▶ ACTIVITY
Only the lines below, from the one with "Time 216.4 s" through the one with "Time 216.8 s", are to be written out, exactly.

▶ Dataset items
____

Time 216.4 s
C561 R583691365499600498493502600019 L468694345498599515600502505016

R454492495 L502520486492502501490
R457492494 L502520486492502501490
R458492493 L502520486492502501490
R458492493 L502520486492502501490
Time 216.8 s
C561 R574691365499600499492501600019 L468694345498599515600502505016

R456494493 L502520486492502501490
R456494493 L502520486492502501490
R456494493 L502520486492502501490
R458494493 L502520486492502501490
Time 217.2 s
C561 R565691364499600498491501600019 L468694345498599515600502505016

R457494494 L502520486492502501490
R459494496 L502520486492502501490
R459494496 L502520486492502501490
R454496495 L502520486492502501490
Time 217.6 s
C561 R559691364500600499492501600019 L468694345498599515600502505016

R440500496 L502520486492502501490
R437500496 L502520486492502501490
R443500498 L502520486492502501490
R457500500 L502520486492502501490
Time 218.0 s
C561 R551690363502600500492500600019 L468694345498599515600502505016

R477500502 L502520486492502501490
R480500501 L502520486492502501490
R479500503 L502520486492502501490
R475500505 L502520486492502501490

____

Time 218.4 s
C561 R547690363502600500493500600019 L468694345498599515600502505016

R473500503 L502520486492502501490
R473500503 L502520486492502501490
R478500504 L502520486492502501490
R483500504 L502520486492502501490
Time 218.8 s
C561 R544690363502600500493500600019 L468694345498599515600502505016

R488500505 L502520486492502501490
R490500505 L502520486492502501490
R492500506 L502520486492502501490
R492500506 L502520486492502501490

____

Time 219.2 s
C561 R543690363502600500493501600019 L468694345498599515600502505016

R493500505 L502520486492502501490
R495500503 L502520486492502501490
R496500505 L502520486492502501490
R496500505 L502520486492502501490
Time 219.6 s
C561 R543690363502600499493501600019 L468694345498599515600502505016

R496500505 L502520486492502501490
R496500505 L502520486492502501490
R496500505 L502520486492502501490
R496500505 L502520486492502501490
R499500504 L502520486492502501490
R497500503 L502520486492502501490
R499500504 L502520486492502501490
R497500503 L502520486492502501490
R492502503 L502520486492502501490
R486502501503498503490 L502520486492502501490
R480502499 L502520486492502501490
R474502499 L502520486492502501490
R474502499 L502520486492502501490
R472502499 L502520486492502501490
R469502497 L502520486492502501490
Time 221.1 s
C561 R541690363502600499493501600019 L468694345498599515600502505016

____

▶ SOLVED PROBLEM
Time 216.4 s
C561 R583691365499600498493502600019 L468694345498599515600502505016

R454492495 L502520486492502501490
R457492494 L502520486492502501490
R458492493 L502520486492502501490
R458492493 L502520486492502501490
Time 216.8 s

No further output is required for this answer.